Author(s): Educational Measurement and Assessment, Ministry of Education
Date Published: December 2020
Mathematics achievement of New Zealand Year 9 students since 1994 - 25 years of trends
- The average (mean) mathematics achievement of New Zealand Year 9 students in 2019 was lower than that of the students 25 years ago in 1994, and was also lower than 2014.
- New Zealand Year 9 students' mean mathematics achievement in 2019 was significantly1 higher than 14 countries, but lower than the mean score of 20 countries.
Classifying New Zealand Year 9 students a low to advanced performers
- Six percent of New Zealand Year 9 students were classified as advanced performers (reached the advanced benchmark), while 18 percent of students were classified as below low performers who did not perform simple mathematics tasks.
- New Zealand's proportion of Year 9 advanced performers was about the same as the international median. The New Zealand proportion of those not reaching the low benchmark was higher than the international median. The top five high-performing countries had at least 32 percent of their lower secondary students classified as advanced performers, and four percent or fewer classified as below low performers.
- There were more Year 9 students who were lower achievers in 2019, compared with 2002. The proportion of Year 9 students reaching the high and intermediate benchmarks was significantly lower than in 2014. However the proportion of Year 9 students reaching the advanced and low benchmarks was about the same as 2014.
Strengths and weaknesses of New Zealand Year 9 students within mathematics
- New Zealand Year 9 students showed greatest strength in Data and Probability compared to Algebra and Geometry. The average scores for all content domains (including Number) are significantly lower than 2014.
- New Zealand Year 9 students did significantly better at applying and reasoning, compared to knowing in mathematics. The average score for knowing and reasoning was lower than 2014 but applying had not changed significantly.
TIMSS and the New Zealand mathematics curriculum
- Many New Zealand Year 9 students were working at level 4 of the curriculum by the end of the year, rather than level 5. Not surprisingly, those students in classes working at higher levels had higher mathematics achievement.
- When the TIMSS test was compared to curriculum expectations for New Zealand Year 9 students, there were questions considered more advanced than our curriculum. More advanced questions help to identify advanced achievers. However, when the test was reduced to contain only those appropriate to New Zealand Year 9 students, the average score was similar to the average for all questions and New Zealand’s position relative to other countries remained the very similar.
Mathematics achievement of Year 9 boys and girls
- Year 9 boys and girls had the same mathematics achievement as each other, on average, but boys had a wider range than girls.

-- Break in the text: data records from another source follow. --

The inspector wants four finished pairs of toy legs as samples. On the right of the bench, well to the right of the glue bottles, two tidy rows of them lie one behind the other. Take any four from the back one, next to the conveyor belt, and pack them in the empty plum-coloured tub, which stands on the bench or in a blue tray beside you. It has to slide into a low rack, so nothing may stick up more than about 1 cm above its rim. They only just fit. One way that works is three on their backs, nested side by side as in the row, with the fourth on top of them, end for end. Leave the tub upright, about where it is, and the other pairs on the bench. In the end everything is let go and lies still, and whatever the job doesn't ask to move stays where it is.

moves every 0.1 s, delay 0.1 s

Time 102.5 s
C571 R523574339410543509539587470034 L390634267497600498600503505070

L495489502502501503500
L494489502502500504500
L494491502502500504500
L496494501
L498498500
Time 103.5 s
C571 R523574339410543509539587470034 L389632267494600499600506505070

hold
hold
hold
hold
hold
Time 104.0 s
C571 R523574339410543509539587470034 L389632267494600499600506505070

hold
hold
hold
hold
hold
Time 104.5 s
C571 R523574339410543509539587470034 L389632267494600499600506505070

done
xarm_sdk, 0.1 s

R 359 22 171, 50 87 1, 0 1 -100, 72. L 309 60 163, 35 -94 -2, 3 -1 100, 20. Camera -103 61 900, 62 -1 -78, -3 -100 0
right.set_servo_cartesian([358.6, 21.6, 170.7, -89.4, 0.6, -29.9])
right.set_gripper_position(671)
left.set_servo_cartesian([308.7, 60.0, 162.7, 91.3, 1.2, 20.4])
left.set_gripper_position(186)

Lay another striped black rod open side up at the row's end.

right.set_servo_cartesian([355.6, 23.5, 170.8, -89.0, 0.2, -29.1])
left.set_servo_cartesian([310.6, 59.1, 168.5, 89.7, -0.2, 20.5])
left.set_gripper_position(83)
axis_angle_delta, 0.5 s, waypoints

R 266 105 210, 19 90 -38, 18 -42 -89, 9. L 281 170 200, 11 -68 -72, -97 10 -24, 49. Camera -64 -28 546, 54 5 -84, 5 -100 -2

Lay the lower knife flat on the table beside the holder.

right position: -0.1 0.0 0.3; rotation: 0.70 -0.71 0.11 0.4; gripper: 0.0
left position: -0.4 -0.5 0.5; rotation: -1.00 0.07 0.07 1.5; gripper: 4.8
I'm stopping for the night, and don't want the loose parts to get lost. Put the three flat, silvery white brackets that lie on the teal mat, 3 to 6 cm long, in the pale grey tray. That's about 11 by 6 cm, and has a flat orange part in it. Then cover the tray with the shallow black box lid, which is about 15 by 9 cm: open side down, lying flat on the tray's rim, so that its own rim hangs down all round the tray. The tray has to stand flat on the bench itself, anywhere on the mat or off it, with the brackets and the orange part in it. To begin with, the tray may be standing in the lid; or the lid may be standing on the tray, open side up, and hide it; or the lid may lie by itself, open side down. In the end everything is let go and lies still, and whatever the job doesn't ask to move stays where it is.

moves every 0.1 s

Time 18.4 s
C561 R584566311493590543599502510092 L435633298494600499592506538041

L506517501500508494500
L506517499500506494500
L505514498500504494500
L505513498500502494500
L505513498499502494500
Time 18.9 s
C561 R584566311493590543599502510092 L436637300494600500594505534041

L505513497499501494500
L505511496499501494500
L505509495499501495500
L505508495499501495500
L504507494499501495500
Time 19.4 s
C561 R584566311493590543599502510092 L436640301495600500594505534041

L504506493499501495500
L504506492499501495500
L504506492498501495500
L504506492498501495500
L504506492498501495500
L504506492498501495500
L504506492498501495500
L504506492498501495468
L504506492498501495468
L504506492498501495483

Both girls and boys had a similar drop in average score since 2014.
- In 2019 boys achieved higher on Number, with no significant gender difference on Algebra, Geometry and Data and Probability or in the cognitive domain areas of knowing, applying, and reasoning.
Mathematics achievement and socio-economic status of Year 9 students
- Students in homes with many resources for learning had higher mathematics achievement, on average, than those whose homes had fewer resources.
- Mathematics achievement was higher, on average, for students in schools with more affluent students than those in schools with more economically disadvantaged students. The difference in mathematics achievement between these two groupings within New Zealand was a lot higher than the international average.
- The word 'significant' is used to describe statistical significance. Statistical tests show that these results are 95% certain.